Don’t Rush the Document Examiner
It is Friday afternoon. I get a phone call; the voice on the other end is frantic. “I need to have some signatures authenticated. Can you do it by Monday?”
Sorry to say, this is not an uncommon call at our office. In spite of what the layman may think, a proper document examination can rarely be completed in a matter of minutes. An analysis goes far beyond the surface appearance of letter shapes and size or even letter styles. Peculiarities such as how letters are attached to each other, where the pen lifts from the page and what direction the line moves are just a few of the over 35 different characteristics and nuances that we consider when comparing genuine writing to writing in question.
After all, if you were going to forge a person’s name, what would you make sure to do? If it were me, I would make try to reproduce the general appearance of the writing – perhaps copy the flourish in the capital letters or cross the “t” in just the same distinctive manner as the real writer. These touches may throw the average person off, but are far from convincing to a Forensic Document Examiner. In fact, the obvious characteristics are probably among the last ones I consider when doing a comparison.
The devil is in the details.
I want to take the time and concentration to seek out as many of those devilish details as are available in the evidence at hand. If I work with original documents, there should be plenty of details to examine. If there is only a copy to look at, much of the detail is replaced by black toner, leaving only a two-dimensional image to interpret. Either way, there is plenty to do for which I will need the time to accomplish my tasks.
One more thing to think about before you ask your document examiner to stand on her head and recite the Declaration of Independence…
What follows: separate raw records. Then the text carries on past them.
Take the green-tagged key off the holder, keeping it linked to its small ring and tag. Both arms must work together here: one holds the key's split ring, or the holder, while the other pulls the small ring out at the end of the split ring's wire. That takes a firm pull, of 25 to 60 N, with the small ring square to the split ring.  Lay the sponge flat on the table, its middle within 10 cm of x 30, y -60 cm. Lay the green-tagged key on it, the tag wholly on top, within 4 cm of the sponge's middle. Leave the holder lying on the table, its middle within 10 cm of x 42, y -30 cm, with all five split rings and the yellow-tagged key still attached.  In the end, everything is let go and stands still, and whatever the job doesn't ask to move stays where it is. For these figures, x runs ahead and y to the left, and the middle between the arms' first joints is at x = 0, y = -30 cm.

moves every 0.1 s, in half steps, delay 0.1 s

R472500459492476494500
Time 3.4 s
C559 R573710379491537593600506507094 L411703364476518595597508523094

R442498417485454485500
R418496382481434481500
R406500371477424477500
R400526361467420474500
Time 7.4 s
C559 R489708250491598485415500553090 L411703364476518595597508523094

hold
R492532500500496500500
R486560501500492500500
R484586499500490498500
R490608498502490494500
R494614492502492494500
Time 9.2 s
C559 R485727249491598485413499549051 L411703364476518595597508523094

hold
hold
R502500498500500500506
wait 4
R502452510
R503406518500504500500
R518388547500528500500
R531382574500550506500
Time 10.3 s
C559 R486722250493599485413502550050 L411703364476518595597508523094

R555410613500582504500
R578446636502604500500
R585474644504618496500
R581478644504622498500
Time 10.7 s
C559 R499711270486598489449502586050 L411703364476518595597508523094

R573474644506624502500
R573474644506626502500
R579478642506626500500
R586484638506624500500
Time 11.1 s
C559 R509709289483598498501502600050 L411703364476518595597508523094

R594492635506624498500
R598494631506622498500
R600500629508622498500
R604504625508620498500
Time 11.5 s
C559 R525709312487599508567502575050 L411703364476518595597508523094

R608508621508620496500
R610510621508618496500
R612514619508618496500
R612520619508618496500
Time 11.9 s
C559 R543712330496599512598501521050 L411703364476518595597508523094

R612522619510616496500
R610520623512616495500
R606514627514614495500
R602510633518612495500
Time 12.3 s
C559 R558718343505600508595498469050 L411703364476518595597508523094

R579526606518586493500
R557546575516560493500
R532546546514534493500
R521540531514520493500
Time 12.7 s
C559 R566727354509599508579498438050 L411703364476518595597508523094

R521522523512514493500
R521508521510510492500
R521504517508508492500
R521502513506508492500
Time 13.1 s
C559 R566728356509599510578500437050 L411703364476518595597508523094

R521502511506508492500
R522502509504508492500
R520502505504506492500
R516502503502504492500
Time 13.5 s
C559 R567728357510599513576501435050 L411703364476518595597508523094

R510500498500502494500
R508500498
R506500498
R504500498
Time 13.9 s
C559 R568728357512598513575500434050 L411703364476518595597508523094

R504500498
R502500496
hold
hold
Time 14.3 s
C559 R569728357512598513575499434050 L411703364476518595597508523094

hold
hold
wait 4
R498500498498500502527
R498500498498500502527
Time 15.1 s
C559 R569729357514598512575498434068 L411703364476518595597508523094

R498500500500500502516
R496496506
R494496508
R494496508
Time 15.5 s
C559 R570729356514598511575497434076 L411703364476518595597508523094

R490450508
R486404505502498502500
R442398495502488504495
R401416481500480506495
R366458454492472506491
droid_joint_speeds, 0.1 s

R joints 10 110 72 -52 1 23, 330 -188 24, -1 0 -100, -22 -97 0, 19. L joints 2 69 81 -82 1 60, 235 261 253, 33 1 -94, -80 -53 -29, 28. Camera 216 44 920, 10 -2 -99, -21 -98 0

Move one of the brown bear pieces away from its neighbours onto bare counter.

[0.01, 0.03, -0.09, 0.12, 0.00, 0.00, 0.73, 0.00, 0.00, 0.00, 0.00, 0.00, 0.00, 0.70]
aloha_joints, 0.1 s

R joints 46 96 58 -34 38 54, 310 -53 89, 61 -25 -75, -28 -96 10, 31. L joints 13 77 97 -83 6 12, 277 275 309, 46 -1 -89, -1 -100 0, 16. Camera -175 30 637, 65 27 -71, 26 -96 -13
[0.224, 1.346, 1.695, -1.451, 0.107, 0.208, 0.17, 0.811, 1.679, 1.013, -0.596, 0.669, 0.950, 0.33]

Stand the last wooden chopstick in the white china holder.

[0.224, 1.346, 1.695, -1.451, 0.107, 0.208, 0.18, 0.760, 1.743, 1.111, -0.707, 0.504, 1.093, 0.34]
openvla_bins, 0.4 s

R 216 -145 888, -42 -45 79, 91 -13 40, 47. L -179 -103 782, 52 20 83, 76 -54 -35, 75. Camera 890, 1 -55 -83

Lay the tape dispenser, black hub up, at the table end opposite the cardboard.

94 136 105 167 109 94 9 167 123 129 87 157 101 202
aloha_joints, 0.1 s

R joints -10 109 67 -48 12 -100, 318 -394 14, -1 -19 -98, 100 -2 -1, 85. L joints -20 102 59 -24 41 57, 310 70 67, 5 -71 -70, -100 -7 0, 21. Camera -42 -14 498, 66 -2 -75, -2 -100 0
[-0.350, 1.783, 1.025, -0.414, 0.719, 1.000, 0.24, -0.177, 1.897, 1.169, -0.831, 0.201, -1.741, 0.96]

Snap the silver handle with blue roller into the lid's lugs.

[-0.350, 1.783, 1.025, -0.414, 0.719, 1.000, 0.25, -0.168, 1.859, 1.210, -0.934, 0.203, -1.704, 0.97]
Have you ever pondered a problem for awhile, only to wake up the next morning with a great answer to your dilemma? Well, that is often what happens in document examining. A great deal of circumspection is applied to the process of examining handwriting. Once the characteristics are identified, the findings must be properly interpreted and weighed before an opinion can be given. After all, some features and combinations are far more individualizing than others. I must search through my mental database to make those determinations. Sometimes, it is clear what the answer is; other times formulating an expert opinion takes some real work or even includes some research. In any case, pressure to hurry an examination probably will not produce faster results, only aggravation for the expert.
So, plan ahead, please. Your Document Examiner will thank you.